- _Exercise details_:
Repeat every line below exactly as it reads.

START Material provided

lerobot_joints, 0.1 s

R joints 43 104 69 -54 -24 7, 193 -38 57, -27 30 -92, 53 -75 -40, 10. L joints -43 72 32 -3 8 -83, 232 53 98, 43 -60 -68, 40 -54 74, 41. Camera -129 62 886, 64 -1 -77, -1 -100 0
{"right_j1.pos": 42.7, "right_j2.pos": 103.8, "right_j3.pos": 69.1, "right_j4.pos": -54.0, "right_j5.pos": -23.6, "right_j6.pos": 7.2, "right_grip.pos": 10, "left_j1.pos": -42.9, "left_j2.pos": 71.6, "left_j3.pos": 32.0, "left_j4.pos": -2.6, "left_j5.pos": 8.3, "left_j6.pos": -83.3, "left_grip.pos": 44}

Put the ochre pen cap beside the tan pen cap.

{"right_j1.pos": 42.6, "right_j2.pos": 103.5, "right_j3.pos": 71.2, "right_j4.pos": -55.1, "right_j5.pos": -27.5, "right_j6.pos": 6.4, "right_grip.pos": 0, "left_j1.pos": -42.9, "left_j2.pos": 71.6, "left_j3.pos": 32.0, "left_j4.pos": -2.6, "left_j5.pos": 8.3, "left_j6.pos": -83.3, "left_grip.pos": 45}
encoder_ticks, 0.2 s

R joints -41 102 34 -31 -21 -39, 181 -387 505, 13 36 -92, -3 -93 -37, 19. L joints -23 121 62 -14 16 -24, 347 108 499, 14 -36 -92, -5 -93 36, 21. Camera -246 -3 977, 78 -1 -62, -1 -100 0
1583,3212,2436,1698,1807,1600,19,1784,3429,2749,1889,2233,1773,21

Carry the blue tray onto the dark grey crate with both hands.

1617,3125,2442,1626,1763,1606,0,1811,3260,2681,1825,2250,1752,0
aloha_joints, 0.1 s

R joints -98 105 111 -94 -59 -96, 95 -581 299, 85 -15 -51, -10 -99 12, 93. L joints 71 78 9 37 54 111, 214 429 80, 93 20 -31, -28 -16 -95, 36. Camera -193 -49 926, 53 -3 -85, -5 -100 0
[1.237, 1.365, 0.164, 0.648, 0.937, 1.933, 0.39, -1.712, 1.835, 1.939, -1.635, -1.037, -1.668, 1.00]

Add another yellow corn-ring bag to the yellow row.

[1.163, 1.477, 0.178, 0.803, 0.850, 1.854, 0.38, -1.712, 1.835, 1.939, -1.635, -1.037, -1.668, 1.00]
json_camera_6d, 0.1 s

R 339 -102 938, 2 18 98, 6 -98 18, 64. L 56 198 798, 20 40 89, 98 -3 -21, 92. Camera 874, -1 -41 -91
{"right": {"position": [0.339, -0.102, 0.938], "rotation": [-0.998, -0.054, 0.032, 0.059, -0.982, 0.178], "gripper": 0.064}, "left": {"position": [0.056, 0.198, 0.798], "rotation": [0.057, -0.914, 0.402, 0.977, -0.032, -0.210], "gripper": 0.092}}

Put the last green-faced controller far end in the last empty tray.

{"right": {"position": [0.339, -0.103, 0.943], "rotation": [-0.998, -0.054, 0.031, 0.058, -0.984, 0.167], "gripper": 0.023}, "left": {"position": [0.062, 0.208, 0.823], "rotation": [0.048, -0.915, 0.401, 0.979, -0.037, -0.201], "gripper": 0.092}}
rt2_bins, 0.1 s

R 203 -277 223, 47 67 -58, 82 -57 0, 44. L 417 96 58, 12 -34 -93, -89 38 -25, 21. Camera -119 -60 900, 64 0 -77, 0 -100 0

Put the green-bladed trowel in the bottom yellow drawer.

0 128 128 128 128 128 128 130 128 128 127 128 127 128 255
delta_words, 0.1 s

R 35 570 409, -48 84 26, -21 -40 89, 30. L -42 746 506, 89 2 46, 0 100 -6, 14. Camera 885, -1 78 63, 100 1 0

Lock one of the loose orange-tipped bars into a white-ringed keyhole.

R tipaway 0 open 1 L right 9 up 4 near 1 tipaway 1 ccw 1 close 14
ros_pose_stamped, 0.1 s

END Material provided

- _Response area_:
lerobot_joints, 0.1 s

R joints 43 104 69 -54 -24 7, 193 -38 57, -27 30 -92, 53 -75 -40, 10. L joints -43 72 32 -3 8 -83, 232 53 98, 43 -60 -68, 40 -54 74, 41. Camera -129 62 886, 64 -1 -77, -1 -100 0
{"right_j1.pos": 42.7, "right_j2.pos": 103.8, "right_j3.pos": 69.1, "right_j4.pos": -54.0, "right_j5.pos": -23.6, "right_j6.pos": 7.2, "right_grip.pos": 10, "left_j1.pos": -42.9, "left_j2.pos": 71.6, "left_j3.pos": 32.0, "left_j4.pos": -2.6, "left_j5.pos": 8.3, "left_j6.pos": -83.3, "left_grip.pos": 44}

Put the ochre pen cap beside the tan pen cap.

{"right_j1.pos": 42.6, "right_j2.pos": 103.5, "right_j3.pos": 71.2, "right_j4.pos": -55.1, "right_j5.pos": -27.5, "right_j6.pos": 6.4, "right_grip.pos": 0, "left_j1.pos": -42.9, "left_j2.pos": 71.6, "left_j3.pos": 32.0, "left_j4.pos": -2.6, "left_j5.pos": 8.3, "left_j6.pos": -83.3, "left_grip.pos": 45}
encoder_ticks, 0.2 s

R joints -41 102 34 -31 -21 -39, 181 -387 505, 13 36 -92, -3 -93 -37, 19. L joints -23 121 62 -14 16 -24, 347 108 499, 14 -36 -92, -5 -93 36, 21. Camera -246 -3 977, 78 -1 -62, -1 -100 0
1583,3212,2436,1698,1807,1600,19,1784,3429,2749,1889,2233,1773,21

Carry the blue tray onto the dark grey crate with both hands.

1617,3125,2442,1626,1763,1606,0,1811,3260,2681,1825,2250,1752,0
aloha_joints, 0.1 s

R joints -98 105 111 -94 -59 -96, 95 -581 299, 85 -15 -51, -10 -99 12, 93. L joints 71 78 9 37 54 111, 214 429 80, 93 20 -31, -28 -16 -95, 36. Camera -193 -49 926, 53 -3 -85, -5 -100 0
[1.237, 1.365, 0.164, 0.648, 0.937, 1.933, 0.39, -1.712, 1.835, 1.939, -1.635, -1.037, -1.668, 1.00]

Add another yellow corn-ring bag to the yellow row.

[1.163, 1.477, 0.178, 0.803, 0.850, 1.854, 0.38, -1.712, 1.835, 1.939, -1.635, -1.037, -1.668, 1.00]
json_camera_6d, 0.1 s

R 339 -102 938, 2 18 98, 6 -98 18, 64. L 56 198 798, 20 40 89, 98 -3 -21, 92. Camera 874, -1 -41 -91
{"right": {"position": [0.339, -0.102, 0.938], "rotation": [-0.998, -0.054, 0.032, 0.059, -0.982, 0.178], "gripper": 0.064}, "left": {"position": [0.056, 0.198, 0.798], "rotation": [0.057, -0.914, 0.402, 0.977, -0.032, -0.210], "gripper": 0.092}}

Put the last green-faced controller far end in the last empty tray.

{"right": {"position": [0.339, -0.103, 0.943], "rotation": [-0.998, -0.054, 0.031, 0.058, -0.984, 0.167], "gripper": 0.023}, "left": {"position": [0.062, 0.208, 0.823], "rotation": [0.048, -0.915, 0.401, 0.979, -0.037, -0.201], "gripper": 0.092}}
rt2_bins, 0.1 s

R 203 -277 223, 47 67 -58, 82 -57 0, 44. L 417 96 58, 12 -34 -93, -89 38 -25, 21. Camera -119 -60 900, 64 0 -77, 0 -100 0

Put the green-bladed trowel in the bottom yellow drawer.

0 128 128 128 128 128 128 130 128 128 127 128 127 128 255
delta_words, 0.1 s

R 35 570 409, -48 84 26, -21 -40 89, 30. L -42 746 506, 89 2 46, 0 100 -6, 14. Camera 885, -1 78 63, 100 1 0

Lock one of the loose orange-tipped bars into a white-ringed keyhole.

R tipaway 0 open 1 L right 9 up 4 near 1 tipaway 1 ccw 1 close 14
ros_pose_stamped, 0.1 s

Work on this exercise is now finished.